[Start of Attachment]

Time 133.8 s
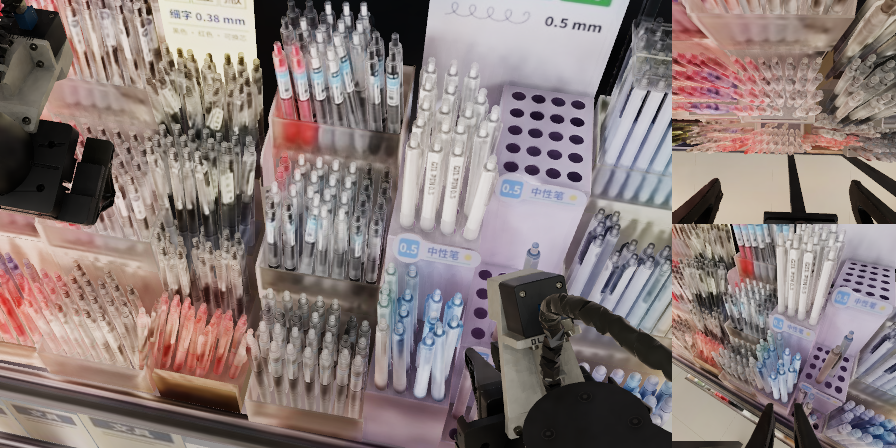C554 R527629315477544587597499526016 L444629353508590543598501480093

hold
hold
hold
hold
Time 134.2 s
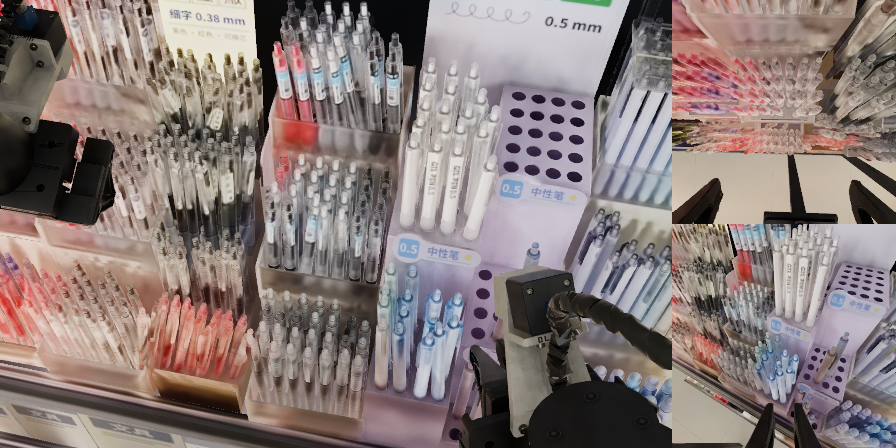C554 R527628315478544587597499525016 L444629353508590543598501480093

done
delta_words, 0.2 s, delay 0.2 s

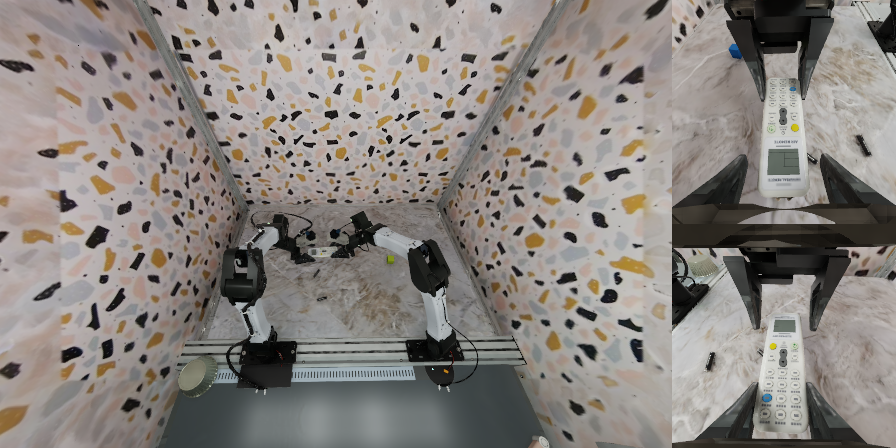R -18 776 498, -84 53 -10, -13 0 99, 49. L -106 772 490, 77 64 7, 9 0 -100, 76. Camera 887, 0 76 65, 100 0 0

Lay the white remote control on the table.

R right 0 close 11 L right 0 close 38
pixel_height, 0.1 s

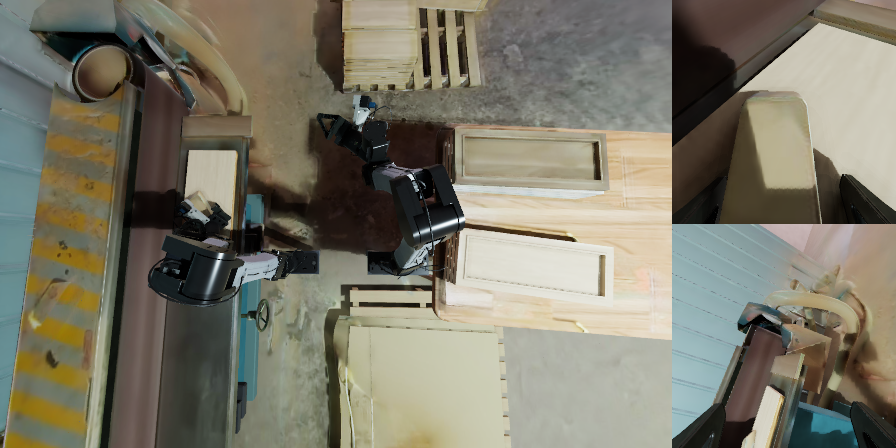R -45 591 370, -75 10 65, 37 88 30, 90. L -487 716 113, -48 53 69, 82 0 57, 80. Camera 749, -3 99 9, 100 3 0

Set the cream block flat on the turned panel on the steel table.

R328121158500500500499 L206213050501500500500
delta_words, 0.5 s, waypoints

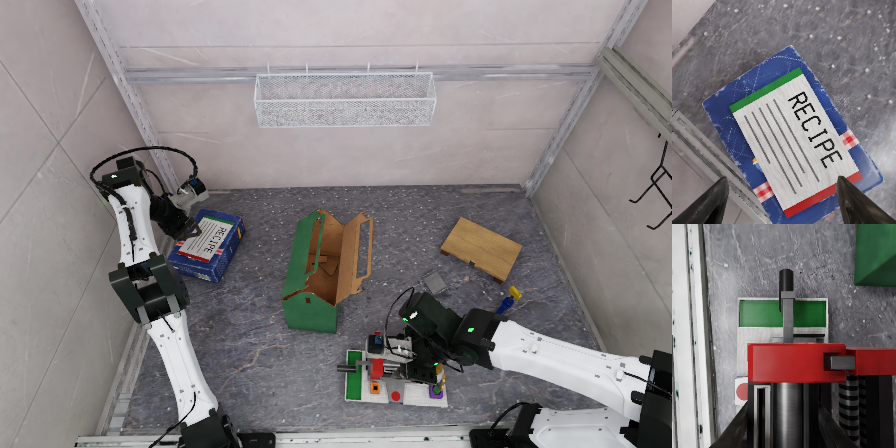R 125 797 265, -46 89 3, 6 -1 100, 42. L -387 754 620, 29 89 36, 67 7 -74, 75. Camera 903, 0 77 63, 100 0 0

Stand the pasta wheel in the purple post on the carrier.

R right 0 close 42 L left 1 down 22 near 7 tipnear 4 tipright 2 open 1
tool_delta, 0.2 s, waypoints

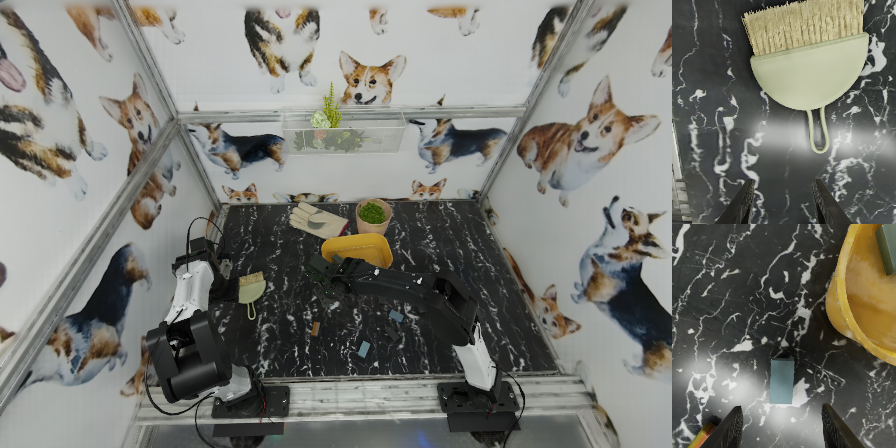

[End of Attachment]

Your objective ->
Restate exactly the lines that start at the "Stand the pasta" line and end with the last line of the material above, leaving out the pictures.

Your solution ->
Stand the pasta wheel in the purple post on the carrier.

R right 0 close 42 L left 1 down 22 near 7 tipnear 4 tipright 2 open 1
tool_delta, 0.2 s, waypoints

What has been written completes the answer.